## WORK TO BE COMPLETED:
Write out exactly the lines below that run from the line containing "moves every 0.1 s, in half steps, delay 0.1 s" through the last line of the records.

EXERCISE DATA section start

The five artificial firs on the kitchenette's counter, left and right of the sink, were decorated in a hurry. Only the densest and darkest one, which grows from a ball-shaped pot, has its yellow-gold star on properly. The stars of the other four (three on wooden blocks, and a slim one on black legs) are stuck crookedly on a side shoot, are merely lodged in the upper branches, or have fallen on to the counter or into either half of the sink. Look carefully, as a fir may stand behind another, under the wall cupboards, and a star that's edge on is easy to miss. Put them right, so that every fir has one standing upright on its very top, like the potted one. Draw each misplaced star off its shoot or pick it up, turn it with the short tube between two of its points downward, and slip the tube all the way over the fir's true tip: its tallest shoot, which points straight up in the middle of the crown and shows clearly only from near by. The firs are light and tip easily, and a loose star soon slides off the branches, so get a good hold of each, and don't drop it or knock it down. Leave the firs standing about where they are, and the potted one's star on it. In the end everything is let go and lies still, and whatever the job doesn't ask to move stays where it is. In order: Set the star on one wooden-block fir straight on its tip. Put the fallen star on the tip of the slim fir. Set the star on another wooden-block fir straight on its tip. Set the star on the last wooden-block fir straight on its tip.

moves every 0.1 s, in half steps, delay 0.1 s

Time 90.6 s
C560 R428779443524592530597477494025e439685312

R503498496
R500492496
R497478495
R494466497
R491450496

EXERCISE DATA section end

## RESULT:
moves every 0.1 s, in half steps, delay 0.1 s

Time 90.6 s
C560 R428779443524592530597477494025e439685312

R503498496
R500492496
R497478495
R494466497
R491450496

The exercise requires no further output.